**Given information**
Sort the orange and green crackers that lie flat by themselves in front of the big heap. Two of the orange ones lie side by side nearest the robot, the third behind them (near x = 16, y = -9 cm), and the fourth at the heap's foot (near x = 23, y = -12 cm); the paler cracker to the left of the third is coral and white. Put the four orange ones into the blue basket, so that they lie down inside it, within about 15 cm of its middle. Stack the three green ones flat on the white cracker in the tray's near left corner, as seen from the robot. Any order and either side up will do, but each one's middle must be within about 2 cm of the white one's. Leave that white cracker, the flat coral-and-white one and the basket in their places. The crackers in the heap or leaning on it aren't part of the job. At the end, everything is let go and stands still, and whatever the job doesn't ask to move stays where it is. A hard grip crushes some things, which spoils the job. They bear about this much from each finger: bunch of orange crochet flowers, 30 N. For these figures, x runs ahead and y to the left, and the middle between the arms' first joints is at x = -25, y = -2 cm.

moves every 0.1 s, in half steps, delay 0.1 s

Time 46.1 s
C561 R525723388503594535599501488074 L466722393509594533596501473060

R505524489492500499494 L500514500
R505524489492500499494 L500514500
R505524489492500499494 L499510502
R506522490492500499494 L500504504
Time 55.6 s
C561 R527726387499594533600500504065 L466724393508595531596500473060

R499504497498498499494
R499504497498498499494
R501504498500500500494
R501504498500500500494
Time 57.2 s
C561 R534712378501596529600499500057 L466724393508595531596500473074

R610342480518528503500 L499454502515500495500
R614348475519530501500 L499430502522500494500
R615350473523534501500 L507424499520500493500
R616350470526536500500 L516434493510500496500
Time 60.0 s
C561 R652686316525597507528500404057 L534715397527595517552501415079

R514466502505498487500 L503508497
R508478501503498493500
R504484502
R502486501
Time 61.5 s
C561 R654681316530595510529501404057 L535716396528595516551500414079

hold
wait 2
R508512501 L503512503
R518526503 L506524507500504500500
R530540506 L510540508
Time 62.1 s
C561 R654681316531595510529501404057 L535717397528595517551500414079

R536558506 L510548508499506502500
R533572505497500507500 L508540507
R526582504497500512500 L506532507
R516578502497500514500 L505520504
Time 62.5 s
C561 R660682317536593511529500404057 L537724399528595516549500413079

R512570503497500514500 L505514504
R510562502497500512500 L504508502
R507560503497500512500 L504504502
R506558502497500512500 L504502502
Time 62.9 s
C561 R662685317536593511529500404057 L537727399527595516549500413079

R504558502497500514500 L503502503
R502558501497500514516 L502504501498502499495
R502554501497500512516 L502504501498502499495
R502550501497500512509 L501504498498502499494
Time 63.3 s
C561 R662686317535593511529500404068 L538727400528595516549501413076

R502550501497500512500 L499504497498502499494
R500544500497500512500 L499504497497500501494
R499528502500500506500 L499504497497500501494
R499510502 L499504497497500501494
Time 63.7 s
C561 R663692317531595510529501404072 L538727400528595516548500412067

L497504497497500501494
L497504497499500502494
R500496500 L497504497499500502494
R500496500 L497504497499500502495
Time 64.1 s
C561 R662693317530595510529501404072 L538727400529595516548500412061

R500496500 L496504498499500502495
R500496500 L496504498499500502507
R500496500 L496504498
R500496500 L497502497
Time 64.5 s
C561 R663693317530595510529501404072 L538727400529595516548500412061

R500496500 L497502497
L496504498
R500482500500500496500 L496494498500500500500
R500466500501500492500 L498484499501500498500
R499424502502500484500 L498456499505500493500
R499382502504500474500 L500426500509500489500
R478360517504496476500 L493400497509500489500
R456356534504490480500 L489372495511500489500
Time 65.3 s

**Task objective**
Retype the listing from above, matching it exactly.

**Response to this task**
Sort the orange and green crackers that lie flat by themselves in front of the big heap. Two of the orange ones lie side by side nearest the robot, the third behind them (near x = 16, y = -9 cm), and the fourth at the heap's foot (near x = 23, y = -12 cm); the paler cracker to the left of the third is coral and white. Put the four orange ones into the blue basket, so that they lie down inside it, within about 15 cm of its middle. Stack the three green ones flat on the white cracker in the tray's near left corner, as seen from the robot. Any order and either side up will do, but each one's middle must be within about 2 cm of the white one's. Leave that white cracker, the flat coral-and-white one and the basket in their places. The crackers in the heap or leaning on it aren't part of the job. At the end, everything is let go and stands still, and whatever the job doesn't ask to move stays where it is. A hard grip crushes some things, which spoils the job. They bear about this much from each finger: bunch of orange crochet flowers, 30 N. For these figures, x runs ahead and y to the left, and the middle between the arms' first joints is at x = -25, y = -2 cm.

moves every 0.1 s, in half steps, delay 0.1 s

Time 46.1 s
C561 R525723388503594535599501488074 L466722393509594533596501473060

R505524489492500499494 L500514500
R505524489492500499494 L500514500
R505524489492500499494 L499510502
R506522490492500499494 L500504504
Time 55.6 s
C561 R527726387499594533600500504065 L466724393508595531596500473060

R499504497498498499494
R499504497498498499494
R501504498500500500494
R501504498500500500494
Time 57.2 s
C561 R534712378501596529600499500057 L466724393508595531596500473074

R610342480518528503500 L499454502515500495500
R614348475519530501500 L499430502522500494500
R615350473523534501500 L507424499520500493500
R616350470526536500500 L516434493510500496500
Time 60.0 s
C561 R652686316525597507528500404057 L534715397527595517552501415079

R514466502505498487500 L503508497
R508478501503498493500
R504484502
R502486501
Time 61.5 s
C561 R654681316530595510529501404057 L535716396528595516551500414079

hold
wait 2
R508512501 L503512503
R518526503 L506524507500504500500
R530540506 L510540508
Time 62.1 s
C561 R654681316531595510529501404057 L535717397528595517551500414079

R536558506 L510548508499506502500
R533572505497500507500 L508540507
R526582504497500512500 L506532507
R516578502497500514500 L505520504
Time 62.5 s
C561 R660682317536593511529500404057 L537724399528595516549500413079

R512570503497500514500 L505514504
R510562502497500512500 L504508502
R507560503497500512500 L504504502
R506558502497500512500 L504502502
Time 62.9 s
C561 R662685317536593511529500404057 L537727399527595516549500413079

R504558502497500514500 L503502503
R502558501497500514516 L502504501498502499495
R502554501497500512516 L502504501498502499495
R502550501497500512509 L501504498498502499494
Time 63.3 s
C561 R662686317535593511529500404068 L538727400528595516549501413076

R502550501497500512500 L499504497498502499494
R500544500497500512500 L499504497497500501494
R499528502500500506500 L499504497497500501494
R499510502 L499504497497500501494
Time 63.7 s
C561 R663692317531595510529501404072 L538727400528595516548500412067

L497504497497500501494
L497504497499500502494
R500496500 L497504497499500502494
R500496500 L497504497499500502495
Time 64.1 s
C561 R662693317530595510529501404072 L538727400529595516548500412061

R500496500 L496504498499500502495
R500496500 L496504498499500502507
R500496500 L496504498
R500496500 L497502497
Time 64.5 s
C561 R663693317530595510529501404072 L538727400529595516548500412061

R500496500 L497502497
L496504498
R500482500500500496500 L496494498500500500500
R500466500501500492500 L498484499501500498500
R499424502502500484500 L498456499505500493500
R499382502504500474500 L500426500509500489500
R478360517504496476500 L493400497509500489500
R456356534504490480500 L489372495511500489500
Time 65.3 s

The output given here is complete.